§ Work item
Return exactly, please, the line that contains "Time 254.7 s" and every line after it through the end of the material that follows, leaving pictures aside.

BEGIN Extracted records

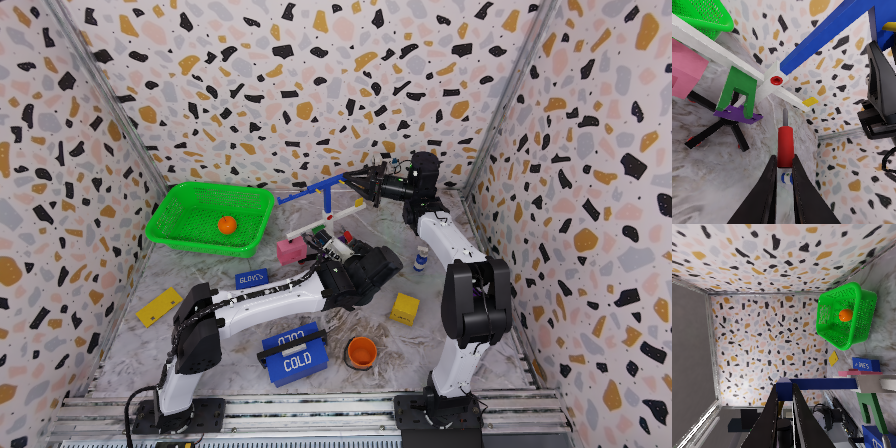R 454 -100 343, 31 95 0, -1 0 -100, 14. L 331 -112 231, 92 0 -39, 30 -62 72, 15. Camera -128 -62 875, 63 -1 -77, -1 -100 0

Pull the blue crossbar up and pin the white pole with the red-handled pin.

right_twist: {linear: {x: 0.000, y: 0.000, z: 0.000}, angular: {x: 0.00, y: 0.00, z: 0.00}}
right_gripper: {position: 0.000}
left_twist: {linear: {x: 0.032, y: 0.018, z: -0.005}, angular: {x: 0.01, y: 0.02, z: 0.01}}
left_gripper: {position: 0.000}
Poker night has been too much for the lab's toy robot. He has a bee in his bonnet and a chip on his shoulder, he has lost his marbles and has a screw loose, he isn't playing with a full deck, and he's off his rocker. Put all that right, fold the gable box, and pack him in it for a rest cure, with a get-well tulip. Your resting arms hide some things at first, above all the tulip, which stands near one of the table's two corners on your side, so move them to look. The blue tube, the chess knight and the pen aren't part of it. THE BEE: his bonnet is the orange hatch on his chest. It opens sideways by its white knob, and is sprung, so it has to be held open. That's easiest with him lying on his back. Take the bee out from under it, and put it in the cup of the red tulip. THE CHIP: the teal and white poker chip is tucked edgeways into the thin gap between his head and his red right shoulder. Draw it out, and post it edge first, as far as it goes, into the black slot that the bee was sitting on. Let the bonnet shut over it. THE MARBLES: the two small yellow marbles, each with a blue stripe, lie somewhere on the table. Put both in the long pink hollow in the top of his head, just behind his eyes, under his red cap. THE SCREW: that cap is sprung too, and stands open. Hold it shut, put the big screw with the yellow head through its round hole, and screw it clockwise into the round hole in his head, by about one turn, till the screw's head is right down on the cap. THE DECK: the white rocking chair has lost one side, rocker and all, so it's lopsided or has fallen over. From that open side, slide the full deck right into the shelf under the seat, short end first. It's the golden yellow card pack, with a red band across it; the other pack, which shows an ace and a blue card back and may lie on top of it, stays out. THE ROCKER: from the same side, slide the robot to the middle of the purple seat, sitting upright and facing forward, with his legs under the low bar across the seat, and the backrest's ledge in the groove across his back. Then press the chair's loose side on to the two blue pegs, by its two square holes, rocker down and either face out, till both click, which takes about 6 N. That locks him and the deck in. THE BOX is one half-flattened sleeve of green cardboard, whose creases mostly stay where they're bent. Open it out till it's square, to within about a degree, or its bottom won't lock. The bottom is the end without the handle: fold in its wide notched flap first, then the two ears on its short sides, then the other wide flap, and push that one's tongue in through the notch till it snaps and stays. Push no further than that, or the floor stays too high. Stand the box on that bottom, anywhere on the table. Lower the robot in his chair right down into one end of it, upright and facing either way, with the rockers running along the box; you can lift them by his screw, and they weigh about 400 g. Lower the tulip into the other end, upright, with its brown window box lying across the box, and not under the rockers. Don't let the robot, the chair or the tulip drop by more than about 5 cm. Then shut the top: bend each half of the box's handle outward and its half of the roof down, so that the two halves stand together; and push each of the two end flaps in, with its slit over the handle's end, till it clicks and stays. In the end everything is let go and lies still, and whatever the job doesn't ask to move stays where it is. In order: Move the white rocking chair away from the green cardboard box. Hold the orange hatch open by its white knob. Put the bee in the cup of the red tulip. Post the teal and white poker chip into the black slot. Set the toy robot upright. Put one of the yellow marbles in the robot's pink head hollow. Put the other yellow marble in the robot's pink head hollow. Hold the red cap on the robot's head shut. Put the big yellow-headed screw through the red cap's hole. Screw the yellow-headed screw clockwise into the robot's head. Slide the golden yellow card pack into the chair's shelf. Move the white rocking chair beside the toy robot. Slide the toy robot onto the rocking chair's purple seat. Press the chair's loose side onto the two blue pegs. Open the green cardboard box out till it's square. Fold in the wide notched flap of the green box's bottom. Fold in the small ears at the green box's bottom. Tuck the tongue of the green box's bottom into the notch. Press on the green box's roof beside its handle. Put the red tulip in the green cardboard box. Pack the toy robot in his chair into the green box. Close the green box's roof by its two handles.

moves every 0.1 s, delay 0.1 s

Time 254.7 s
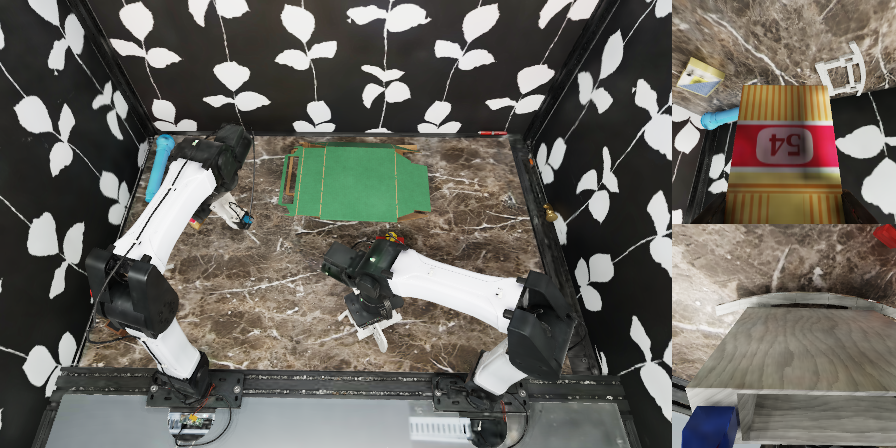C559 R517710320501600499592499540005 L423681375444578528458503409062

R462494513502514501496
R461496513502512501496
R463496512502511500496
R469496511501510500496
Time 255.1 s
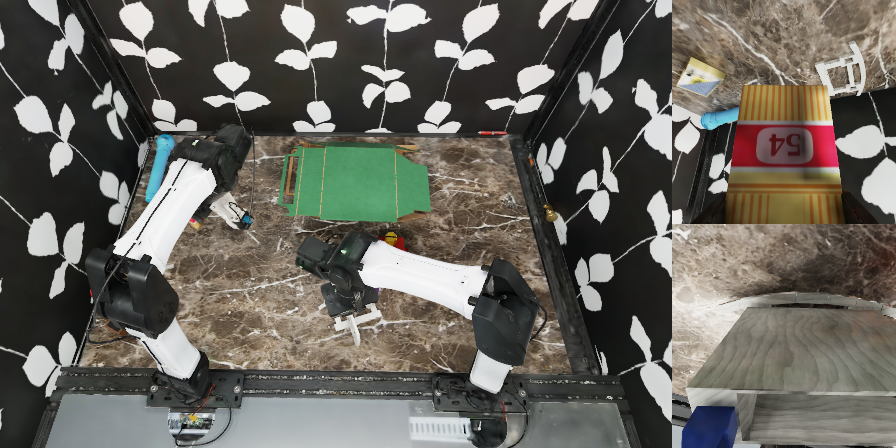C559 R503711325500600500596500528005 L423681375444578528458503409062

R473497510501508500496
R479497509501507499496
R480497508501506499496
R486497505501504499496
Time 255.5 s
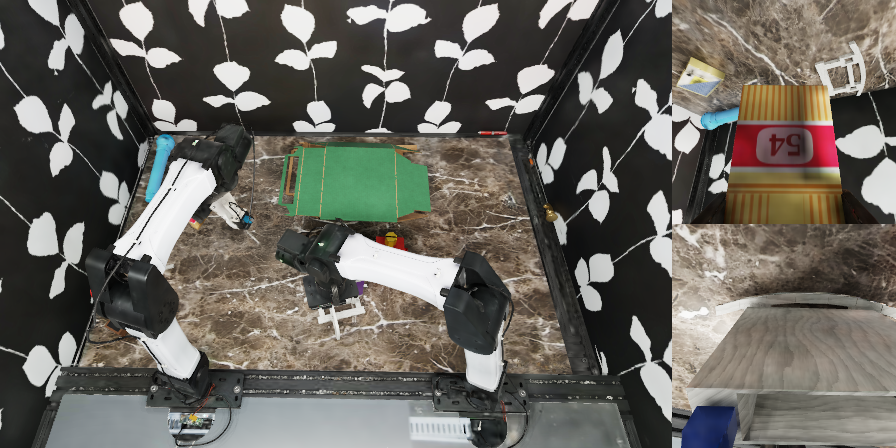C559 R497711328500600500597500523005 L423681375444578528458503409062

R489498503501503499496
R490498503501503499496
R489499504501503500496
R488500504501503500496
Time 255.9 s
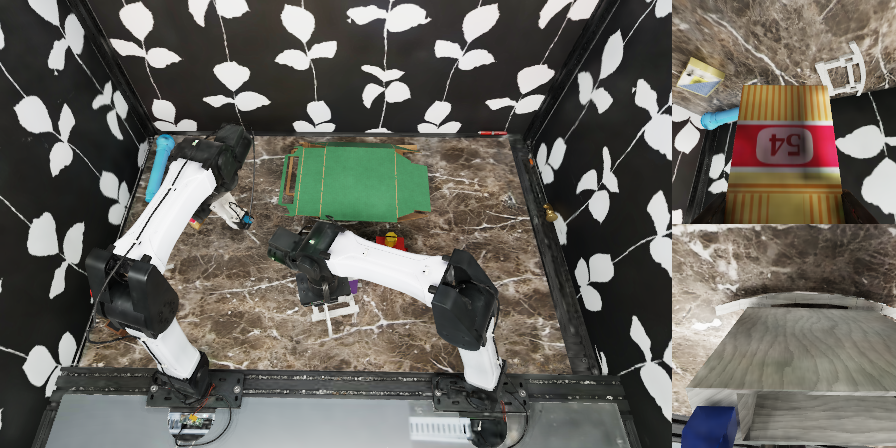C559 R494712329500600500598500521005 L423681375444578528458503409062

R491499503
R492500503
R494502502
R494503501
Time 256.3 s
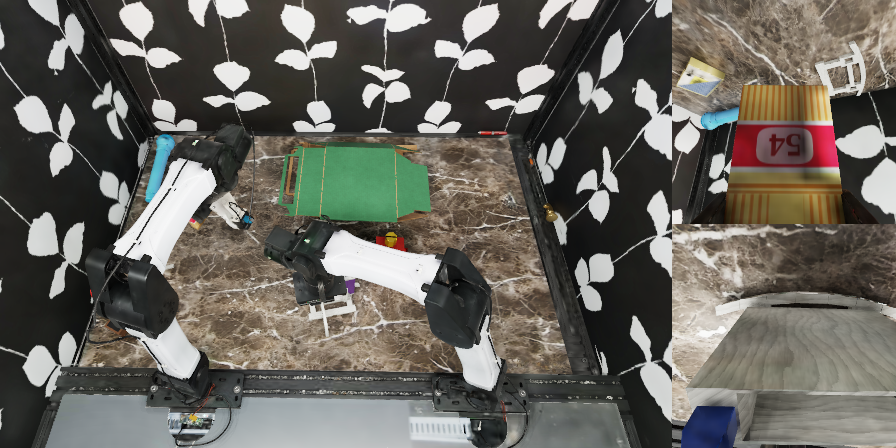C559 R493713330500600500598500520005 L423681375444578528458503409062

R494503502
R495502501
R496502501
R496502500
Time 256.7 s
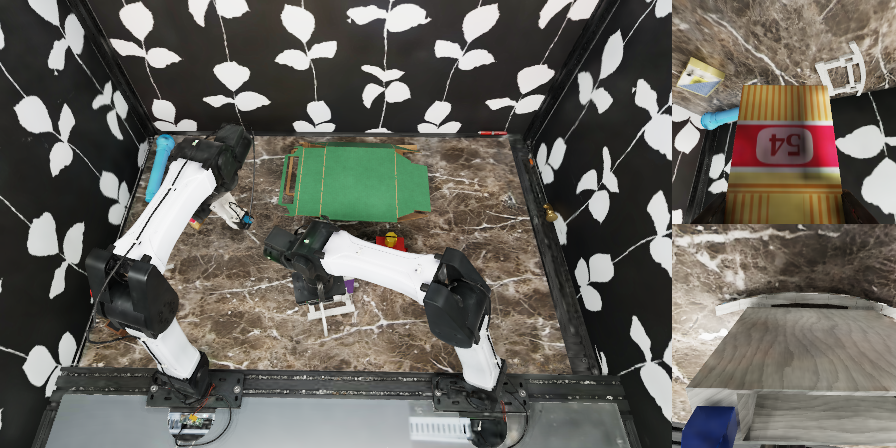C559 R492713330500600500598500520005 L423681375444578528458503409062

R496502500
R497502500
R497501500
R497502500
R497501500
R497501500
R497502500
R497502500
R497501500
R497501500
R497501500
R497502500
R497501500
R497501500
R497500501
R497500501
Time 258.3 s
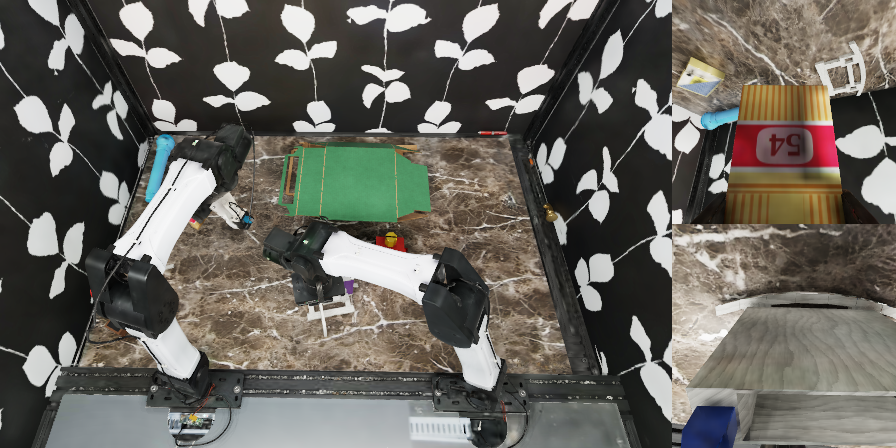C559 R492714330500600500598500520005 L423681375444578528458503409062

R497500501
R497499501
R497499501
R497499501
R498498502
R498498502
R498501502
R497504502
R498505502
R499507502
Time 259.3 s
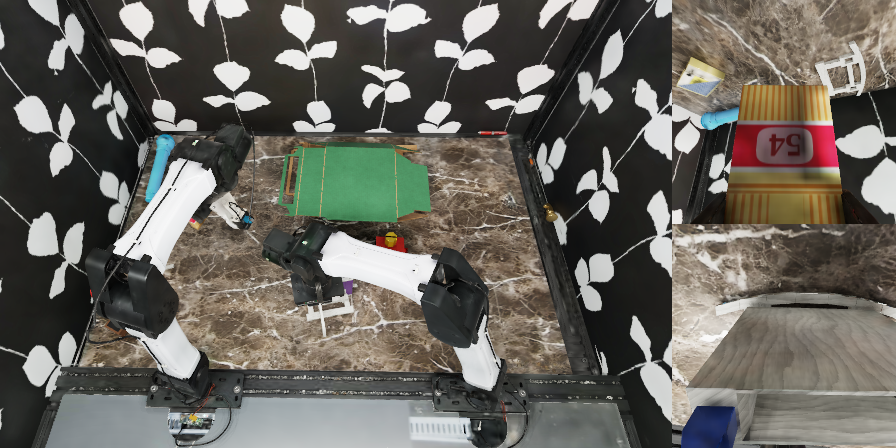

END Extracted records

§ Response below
Time 254.7 s
C559 R517710320501600499592499540005 L423681375444578528458503409062

R462494513502514501496
R461496513502512501496
R463496512502511500496
R469496511501510500496
Time 255.1 s
C559 R503711325500600500596500528005 L423681375444578528458503409062

R473497510501508500496
R479497509501507499496
R480497508501506499496
R486497505501504499496
Time 255.5 s
C559 R497711328500600500597500523005 L423681375444578528458503409062

R489498503501503499496
R490498503501503499496
R489499504501503500496
R488500504501503500496
Time 255.9 s
C559 R494712329500600500598500521005 L423681375444578528458503409062

R491499503
R492500503
R494502502
R494503501
Time 256.3 s
C559 R493713330500600500598500520005 L423681375444578528458503409062

R494503502
R495502501
R496502501
R496502500
Time 256.7 s
C559 R492713330500600500598500520005 L423681375444578528458503409062

R496502500
R497502500
R497501500
R497502500
R497501500
R497501500
R497502500
R497502500
R497501500
R497501500
R497501500
R497502500
R497501500
R497501500
R497500501
R497500501
Time 258.3 s
C559 R492714330500600500598500520005 L423681375444578528458503409062

R497500501
R497499501
R497499501
R497499501
R498498502
R498498502
R498501502
R497504502
R498505502
R499507502
Time 259.3 s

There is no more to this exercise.